A Checkpoint is inappropriate when the data is not often used. Although a checkpoint may be written to disk for recovery during a catastrophic failure event, the entire checkpoint data set is stored in RAM. Therefore a traditional replicated database is more appropriate for a large and/or rarely used data set.
Major Features
Most major features can be selected at object creation time to optimize for speed or for utility
Replicated: Replicated efficiently to multiple nodes
Nested: Checkpoint values can be unique identifiers that automatically resolve-and-lookup in another Checkpoint
Persistent: Checkpoints can automatically store themselves to disk (Persistence)
Notifiable: You can subscribe to get notified of changes to Checkpoints (Event)
Shared memory: For efficiency, a single service per node can maintain coherency (with the rest of the cluster) of a checkpoint. To do this the checkpoint is stored in shared memory
Transactional: Checkpoint operations can be wrapped in a cluster-wide Transaction
Design
In this document the term "Checkpoint" will be used to refer to the entire replicated checkpoint abstraction. The term "local replica" will be used to refer to a particular copy of the checkpoint data.
Process Access
A Checkpoint can be located in process private memory or in shared memory based on an option when the Checkpoint is created.

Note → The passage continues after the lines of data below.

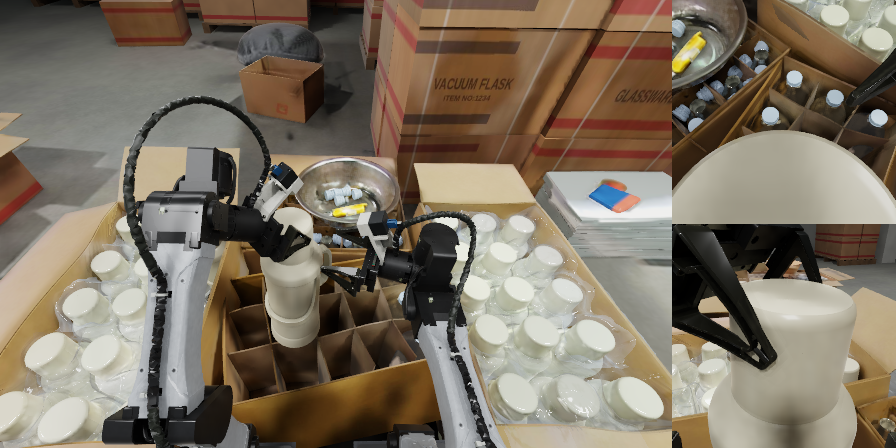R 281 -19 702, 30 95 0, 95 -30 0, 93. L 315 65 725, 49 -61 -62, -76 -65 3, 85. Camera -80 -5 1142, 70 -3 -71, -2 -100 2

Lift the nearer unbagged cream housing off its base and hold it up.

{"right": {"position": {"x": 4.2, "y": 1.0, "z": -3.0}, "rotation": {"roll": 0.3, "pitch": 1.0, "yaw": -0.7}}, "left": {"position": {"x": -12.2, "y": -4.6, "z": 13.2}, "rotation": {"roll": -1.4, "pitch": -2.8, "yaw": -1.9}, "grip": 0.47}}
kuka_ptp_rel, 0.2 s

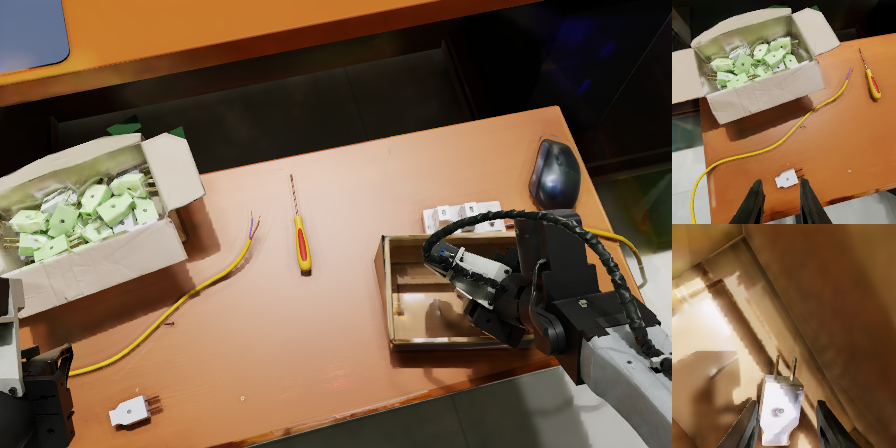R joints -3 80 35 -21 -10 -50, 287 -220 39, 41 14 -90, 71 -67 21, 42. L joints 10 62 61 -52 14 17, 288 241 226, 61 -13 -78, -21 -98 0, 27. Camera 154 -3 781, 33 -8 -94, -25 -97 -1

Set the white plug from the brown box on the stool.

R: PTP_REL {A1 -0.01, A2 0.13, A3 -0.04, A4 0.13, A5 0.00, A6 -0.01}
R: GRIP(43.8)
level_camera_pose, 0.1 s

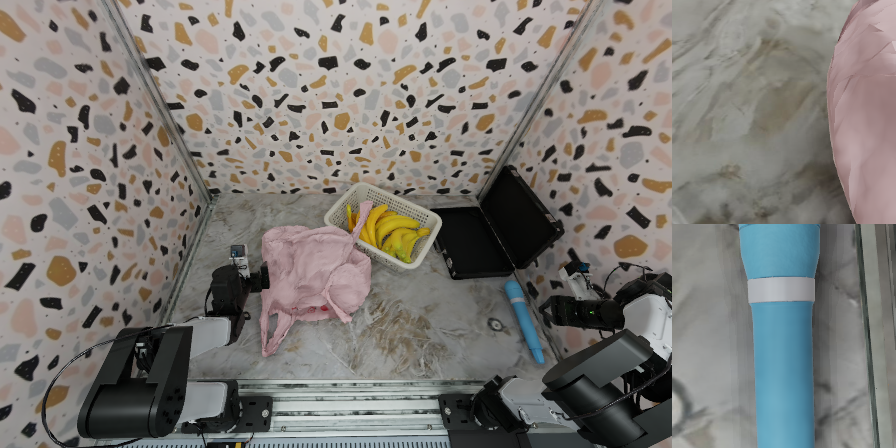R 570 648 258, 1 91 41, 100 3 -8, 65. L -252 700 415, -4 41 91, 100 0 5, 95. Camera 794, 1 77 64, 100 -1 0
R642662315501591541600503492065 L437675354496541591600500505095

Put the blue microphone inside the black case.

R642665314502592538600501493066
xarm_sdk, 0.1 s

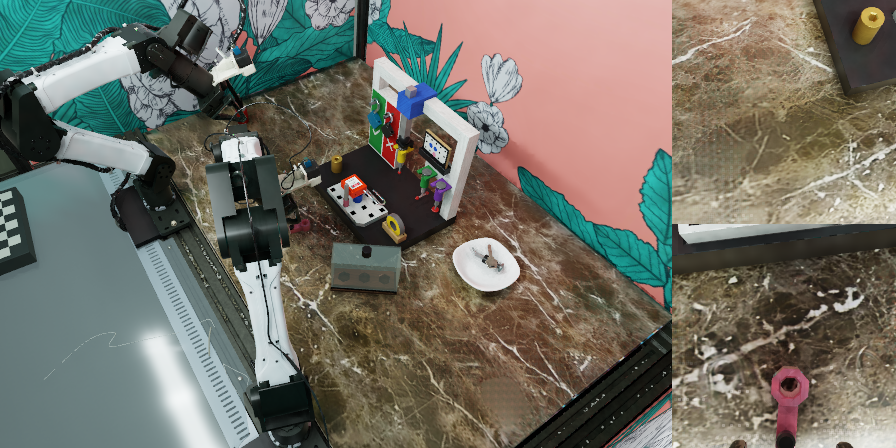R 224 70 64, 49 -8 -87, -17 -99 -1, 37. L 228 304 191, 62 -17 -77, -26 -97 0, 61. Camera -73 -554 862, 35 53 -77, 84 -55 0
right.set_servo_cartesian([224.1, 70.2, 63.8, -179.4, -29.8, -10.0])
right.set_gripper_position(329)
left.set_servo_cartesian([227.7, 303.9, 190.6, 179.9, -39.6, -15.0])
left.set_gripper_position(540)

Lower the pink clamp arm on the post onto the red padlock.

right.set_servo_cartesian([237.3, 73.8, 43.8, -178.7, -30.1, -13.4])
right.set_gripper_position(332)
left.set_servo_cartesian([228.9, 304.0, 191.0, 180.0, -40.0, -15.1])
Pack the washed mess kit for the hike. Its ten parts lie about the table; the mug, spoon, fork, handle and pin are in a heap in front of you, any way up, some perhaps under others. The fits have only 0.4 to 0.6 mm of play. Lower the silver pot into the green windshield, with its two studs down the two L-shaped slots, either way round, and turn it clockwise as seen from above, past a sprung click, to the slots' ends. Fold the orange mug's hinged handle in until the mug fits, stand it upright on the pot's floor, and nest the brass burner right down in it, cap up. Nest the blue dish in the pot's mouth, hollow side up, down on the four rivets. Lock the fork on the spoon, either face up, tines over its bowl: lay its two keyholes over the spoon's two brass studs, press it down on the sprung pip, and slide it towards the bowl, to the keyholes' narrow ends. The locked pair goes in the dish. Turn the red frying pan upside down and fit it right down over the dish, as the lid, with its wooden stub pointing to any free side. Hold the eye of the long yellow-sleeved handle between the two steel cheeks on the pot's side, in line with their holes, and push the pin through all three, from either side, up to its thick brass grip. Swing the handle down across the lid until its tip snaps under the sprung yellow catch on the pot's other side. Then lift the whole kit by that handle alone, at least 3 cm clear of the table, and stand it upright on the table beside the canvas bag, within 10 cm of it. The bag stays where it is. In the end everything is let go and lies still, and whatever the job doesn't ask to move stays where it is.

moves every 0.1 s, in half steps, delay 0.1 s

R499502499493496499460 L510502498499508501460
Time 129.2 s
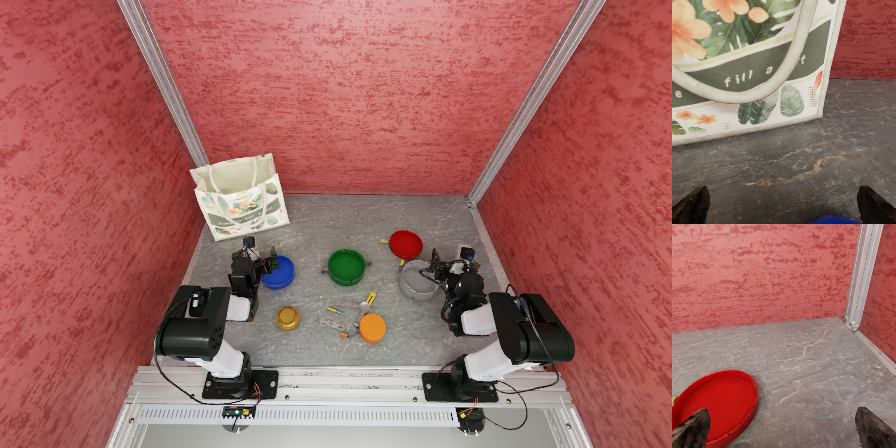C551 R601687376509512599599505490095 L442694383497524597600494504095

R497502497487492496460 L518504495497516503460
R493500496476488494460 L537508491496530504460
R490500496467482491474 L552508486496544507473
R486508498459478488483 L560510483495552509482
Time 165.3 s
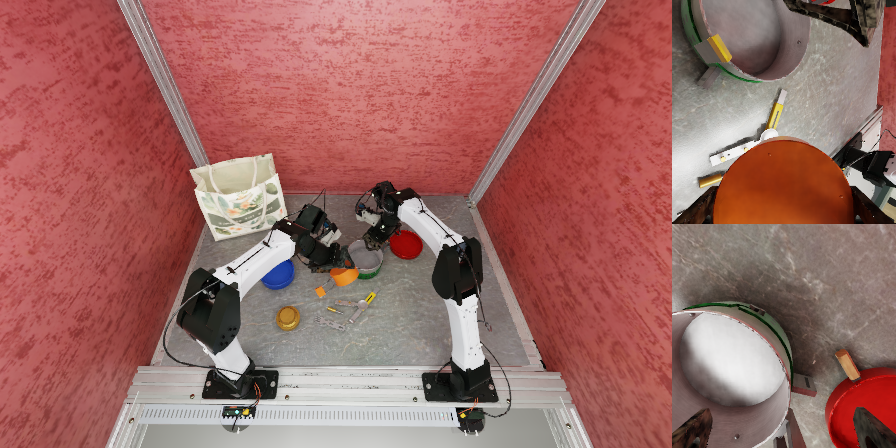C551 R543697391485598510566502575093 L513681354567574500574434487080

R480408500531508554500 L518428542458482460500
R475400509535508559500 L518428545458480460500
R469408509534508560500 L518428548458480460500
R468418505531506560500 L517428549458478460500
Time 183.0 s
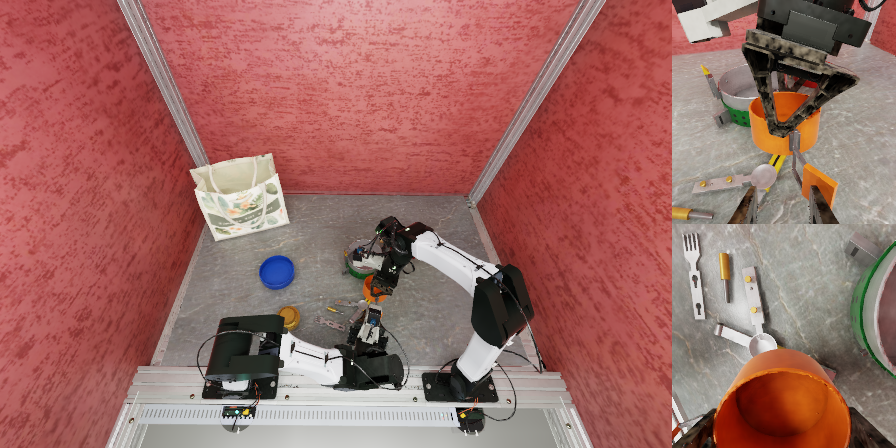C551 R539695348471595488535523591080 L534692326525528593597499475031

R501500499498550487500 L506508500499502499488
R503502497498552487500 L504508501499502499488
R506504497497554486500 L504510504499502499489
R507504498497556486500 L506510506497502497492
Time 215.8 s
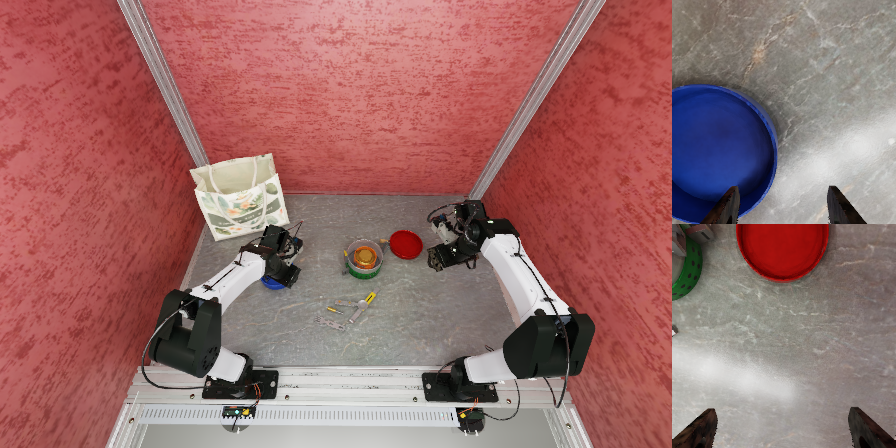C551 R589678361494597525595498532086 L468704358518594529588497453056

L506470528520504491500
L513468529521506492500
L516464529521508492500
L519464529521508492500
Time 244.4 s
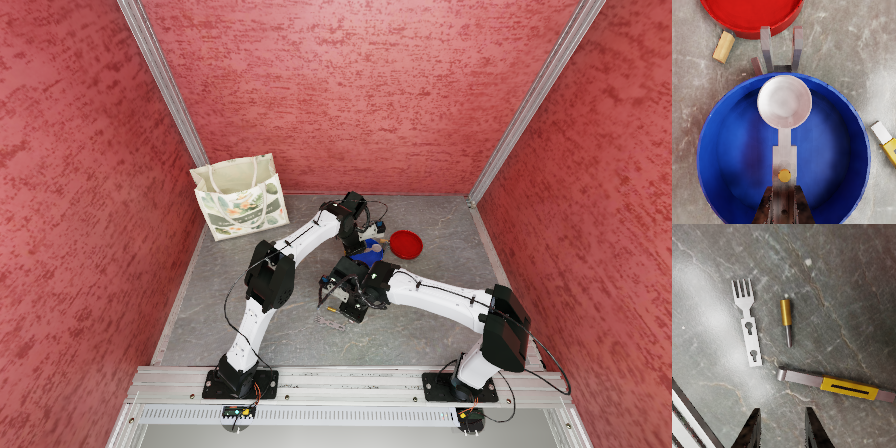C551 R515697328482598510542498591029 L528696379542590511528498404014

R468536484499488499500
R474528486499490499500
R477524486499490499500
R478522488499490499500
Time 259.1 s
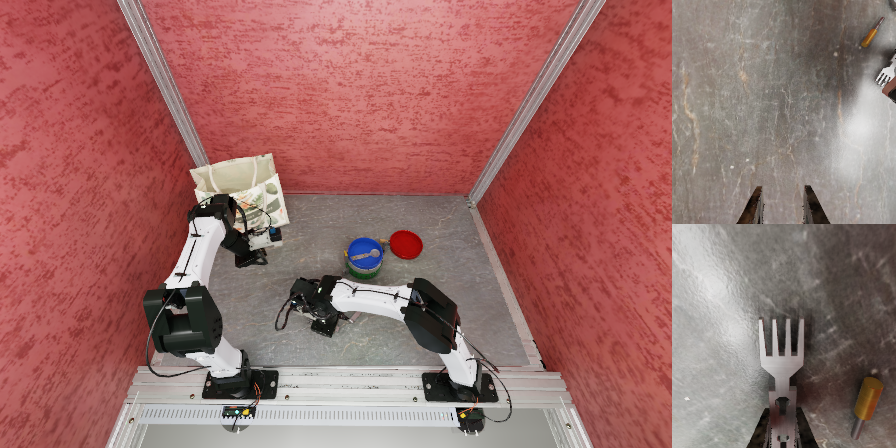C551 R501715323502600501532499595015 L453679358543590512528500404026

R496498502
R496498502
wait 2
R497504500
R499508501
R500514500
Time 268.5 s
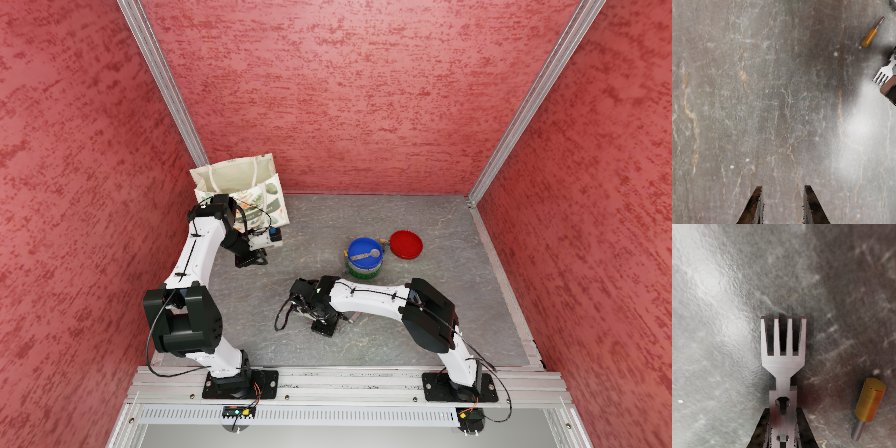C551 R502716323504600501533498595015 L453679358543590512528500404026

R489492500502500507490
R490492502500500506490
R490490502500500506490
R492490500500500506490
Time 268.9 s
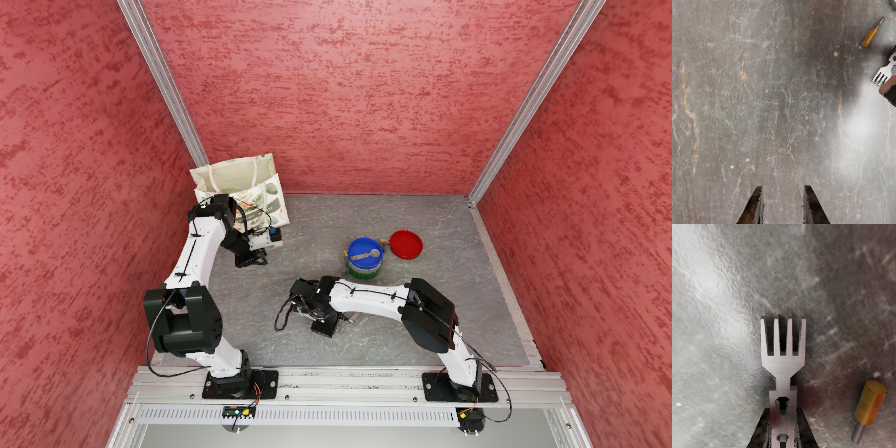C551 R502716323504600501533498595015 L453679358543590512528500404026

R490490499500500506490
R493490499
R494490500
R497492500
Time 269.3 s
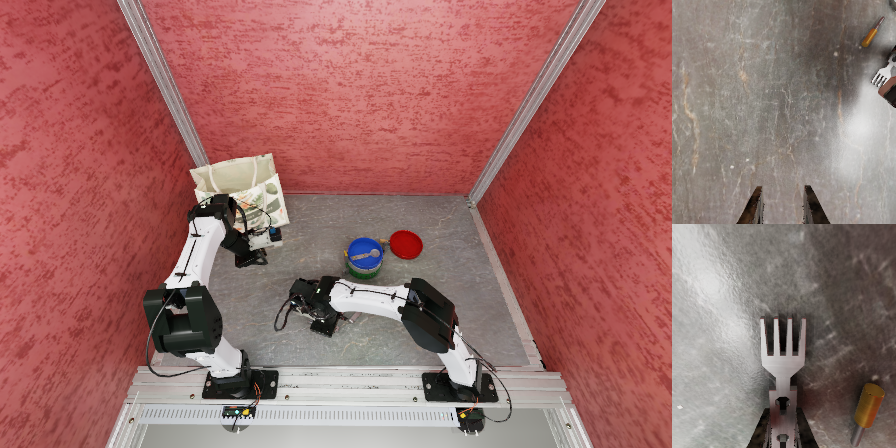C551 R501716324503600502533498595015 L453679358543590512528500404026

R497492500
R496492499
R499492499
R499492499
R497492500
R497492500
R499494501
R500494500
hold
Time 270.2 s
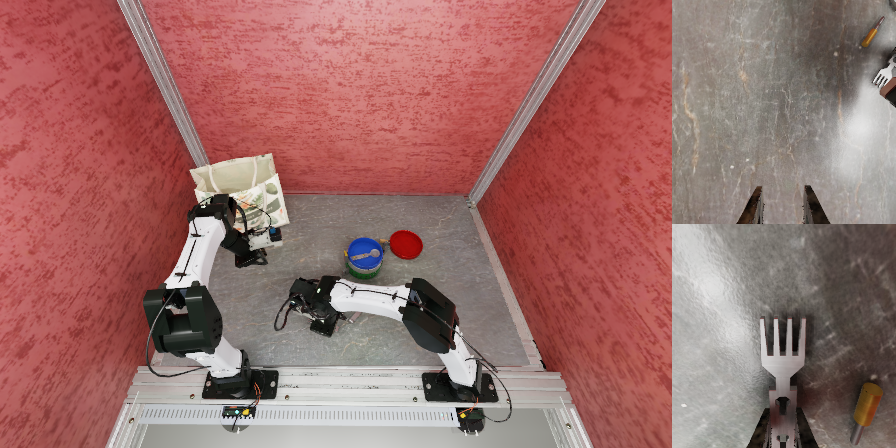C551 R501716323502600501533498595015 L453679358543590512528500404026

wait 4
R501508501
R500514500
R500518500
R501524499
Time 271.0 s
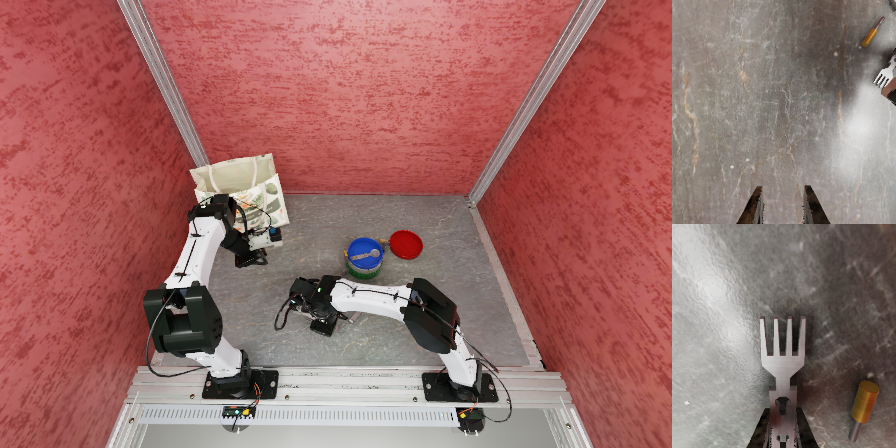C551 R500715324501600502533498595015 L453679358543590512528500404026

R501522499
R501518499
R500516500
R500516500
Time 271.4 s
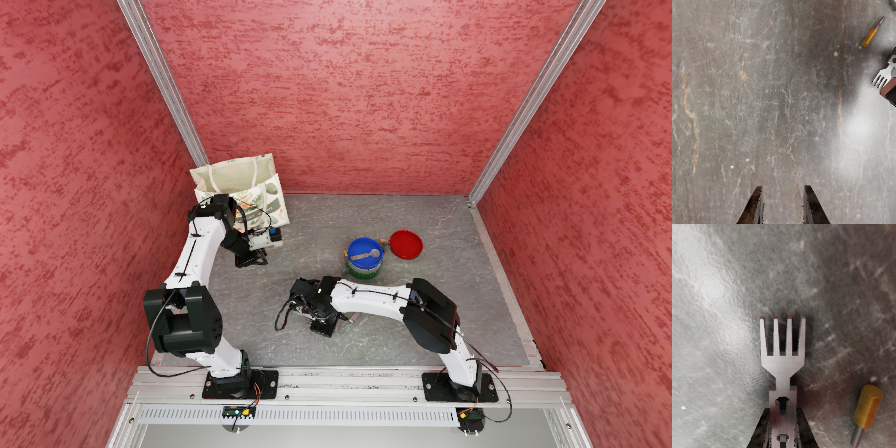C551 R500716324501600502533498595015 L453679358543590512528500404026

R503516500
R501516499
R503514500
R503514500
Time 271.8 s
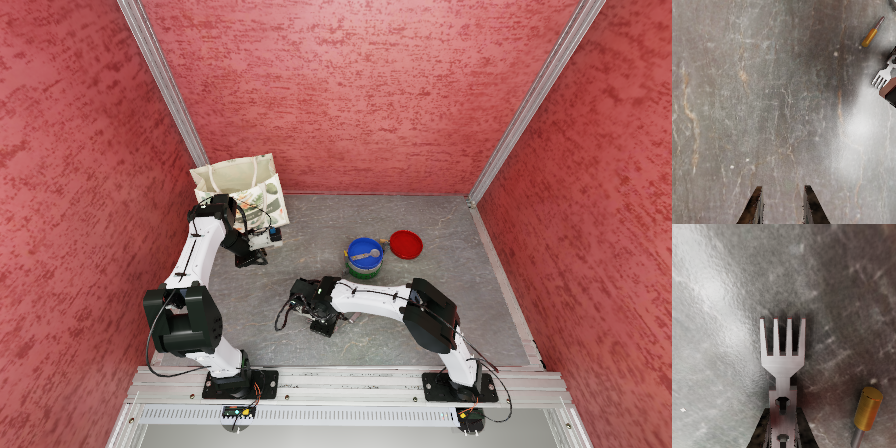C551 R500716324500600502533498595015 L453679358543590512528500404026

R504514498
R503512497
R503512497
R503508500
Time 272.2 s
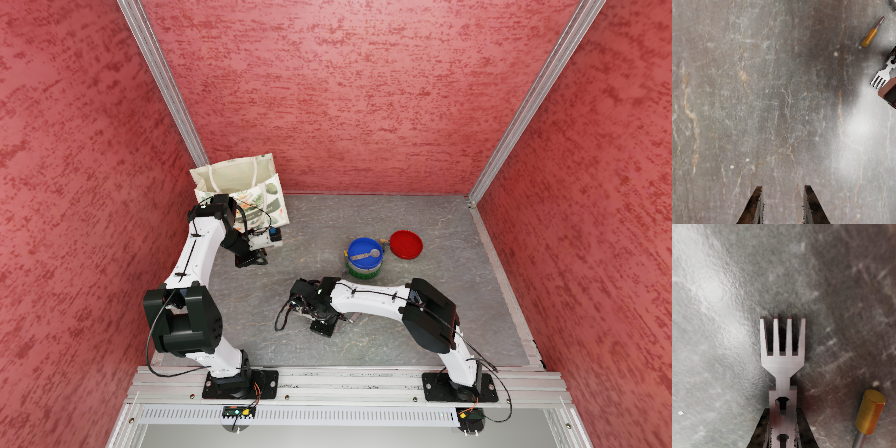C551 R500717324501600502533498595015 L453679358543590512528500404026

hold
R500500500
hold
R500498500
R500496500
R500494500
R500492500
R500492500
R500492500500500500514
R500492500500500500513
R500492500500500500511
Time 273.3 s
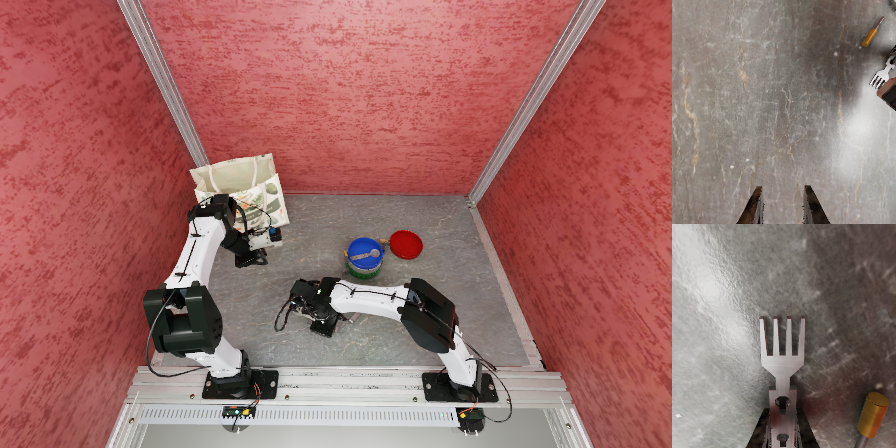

A Checkpoint that is used by multiple processes on the same node should be located in shared memory for efficiency.
Checkpoint Creation
A checkpoint is always identified by a Handle. At the API layer, a string name can be used. If the latter, this name will be registered with the Name service using the checkpoint's Handle as the value.
Internode Replication and Communication
Discovery
The implementation of the checkpoint will register a new group with the Group service. It is identified by a well-known Handle or by the ClusterUniqueId returned by the Group registration. It may also be identified by a string entry in the Name service and all APIs that need a checkpoint will accept either a ClusterUniqueId or a string name.
The group service shall be used to identify the process responsible for updating the local replica on the node -- the "node primary replica" -- and the process that can write to the checkpoint -- the "master replica".